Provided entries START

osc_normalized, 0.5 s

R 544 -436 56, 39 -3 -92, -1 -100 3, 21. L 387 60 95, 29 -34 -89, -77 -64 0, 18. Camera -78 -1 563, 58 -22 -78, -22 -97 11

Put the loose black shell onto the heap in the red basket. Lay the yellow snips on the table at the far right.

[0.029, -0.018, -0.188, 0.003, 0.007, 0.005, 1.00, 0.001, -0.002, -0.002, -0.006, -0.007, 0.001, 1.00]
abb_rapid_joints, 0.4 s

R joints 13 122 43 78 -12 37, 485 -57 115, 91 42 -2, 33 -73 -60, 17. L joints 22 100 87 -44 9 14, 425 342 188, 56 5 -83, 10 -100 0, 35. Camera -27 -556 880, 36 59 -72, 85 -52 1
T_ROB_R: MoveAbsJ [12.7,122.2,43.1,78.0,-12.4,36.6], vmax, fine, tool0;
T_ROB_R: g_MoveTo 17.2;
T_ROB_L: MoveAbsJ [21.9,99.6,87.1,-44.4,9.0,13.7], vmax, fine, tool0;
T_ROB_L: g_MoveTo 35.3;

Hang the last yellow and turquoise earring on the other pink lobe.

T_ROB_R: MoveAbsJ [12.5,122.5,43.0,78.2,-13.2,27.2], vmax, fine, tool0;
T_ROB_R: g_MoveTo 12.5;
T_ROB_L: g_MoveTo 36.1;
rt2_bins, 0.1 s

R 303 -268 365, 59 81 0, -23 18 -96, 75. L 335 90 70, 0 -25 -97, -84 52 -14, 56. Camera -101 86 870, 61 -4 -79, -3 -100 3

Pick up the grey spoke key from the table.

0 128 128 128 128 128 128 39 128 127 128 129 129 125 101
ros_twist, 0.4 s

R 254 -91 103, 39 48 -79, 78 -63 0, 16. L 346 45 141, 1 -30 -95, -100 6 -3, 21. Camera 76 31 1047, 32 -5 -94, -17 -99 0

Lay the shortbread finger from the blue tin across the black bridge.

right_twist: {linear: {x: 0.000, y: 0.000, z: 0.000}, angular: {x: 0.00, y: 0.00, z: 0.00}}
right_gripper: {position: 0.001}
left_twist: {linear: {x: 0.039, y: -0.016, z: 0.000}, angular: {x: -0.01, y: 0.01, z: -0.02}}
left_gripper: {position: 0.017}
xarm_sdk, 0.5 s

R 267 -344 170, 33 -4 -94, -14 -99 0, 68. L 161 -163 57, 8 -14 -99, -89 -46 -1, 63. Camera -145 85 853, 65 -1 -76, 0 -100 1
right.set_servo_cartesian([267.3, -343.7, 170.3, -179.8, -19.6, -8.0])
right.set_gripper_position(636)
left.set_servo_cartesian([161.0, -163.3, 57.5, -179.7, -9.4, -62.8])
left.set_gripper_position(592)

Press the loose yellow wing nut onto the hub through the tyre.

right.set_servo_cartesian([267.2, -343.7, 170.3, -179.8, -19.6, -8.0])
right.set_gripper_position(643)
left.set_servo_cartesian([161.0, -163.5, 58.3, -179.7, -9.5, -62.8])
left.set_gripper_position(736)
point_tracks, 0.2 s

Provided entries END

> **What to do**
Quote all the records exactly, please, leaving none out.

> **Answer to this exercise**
osc_normalized, 0.5 s

R 544 -436 56, 39 -3 -92, -1 -100 3, 21. L 387 60 95, 29 -34 -89, -77 -64 0, 18. Camera -78 -1 563, 58 -22 -78, -22 -97 11

Put the loose black shell onto the heap in the red basket. Lay the yellow snips on the table at the far right.

[0.029, -0.018, -0.188, 0.003, 0.007, 0.005, 1.00, 0.001, -0.002, -0.002, -0.006, -0.007, 0.001, 1.00]
abb_rapid_joints, 0.4 s

R joints 13 122 43 78 -12 37, 485 -57 115, 91 42 -2, 33 -73 -60, 17. L joints 22 100 87 -44 9 14, 425 342 188, 56 5 -83, 10 -100 0, 35. Camera -27 -556 880, 36 59 -72, 85 -52 1
T_ROB_R: MoveAbsJ [12.7,122.2,43.1,78.0,-12.4,36.6], vmax, fine, tool0;
T_ROB_R: g_MoveTo 17.2;
T_ROB_L: MoveAbsJ [21.9,99.6,87.1,-44.4,9.0,13.7], vmax, fine, tool0;
T_ROB_L: g_MoveTo 35.3;

Hang the last yellow and turquoise earring on the other pink lobe.

T_ROB_R: MoveAbsJ [12.5,122.5,43.0,78.2,-13.2,27.2], vmax, fine, tool0;
T_ROB_R: g_MoveTo 12.5;
T_ROB_L: g_MoveTo 36.1;
rt2_bins, 0.1 s

R 303 -268 365, 59 81 0, -23 18 -96, 75. L 335 90 70, 0 -25 -97, -84 52 -14, 56. Camera -101 86 870, 61 -4 -79, -3 -100 3

Pick up the grey spoke key from the table.

0 128 128 128 128 128 128 39 128 127 128 129 129 125 101
ros_twist, 0.4 s

R 254 -91 103, 39 48 -79, 78 -63 0, 16. L 346 45 141, 1 -30 -95, -100 6 -3, 21. Camera 76 31 1047, 32 -5 -94, -17 -99 0

Lay the shortbread finger from the blue tin across the black bridge.

right_twist: {linear: {x: 0.000, y: 0.000, z: 0.000}, angular: {x: 0.00, y: 0.00, z: 0.00}}
right_gripper: {position: 0.001}
left_twist: {linear: {x: 0.039, y: -0.016, z: 0.000}, angular: {x: -0.01, y: 0.01, z: -0.02}}
left_gripper: {position: 0.017}
xarm_sdk, 0.5 s

R 267 -344 170, 33 -4 -94, -14 -99 0, 68. L 161 -163 57, 8 -14 -99, -89 -46 -1, 63. Camera -145 85 853, 65 -1 -76, 0 -100 1
right.set_servo_cartesian([267.3, -343.7, 170.3, -179.8, -19.6, -8.0])
right.set_gripper_position(636)
left.set_servo_cartesian([161.0, -163.3, 57.5, -179.7, -9.4, -62.8])
left.set_gripper_position(592)

Press the loose yellow wing nut onto the hub through the tyre.

right.set_servo_cartesian([267.2, -343.7, 170.3, -179.8, -19.6, -8.0])
right.set_gripper_position(643)
left.set_servo_cartesian([161.0, -163.5, 58.3, -179.7, -9.5, -62.8])
left.set_gripper_position(736)
point_tracks, 0.2 s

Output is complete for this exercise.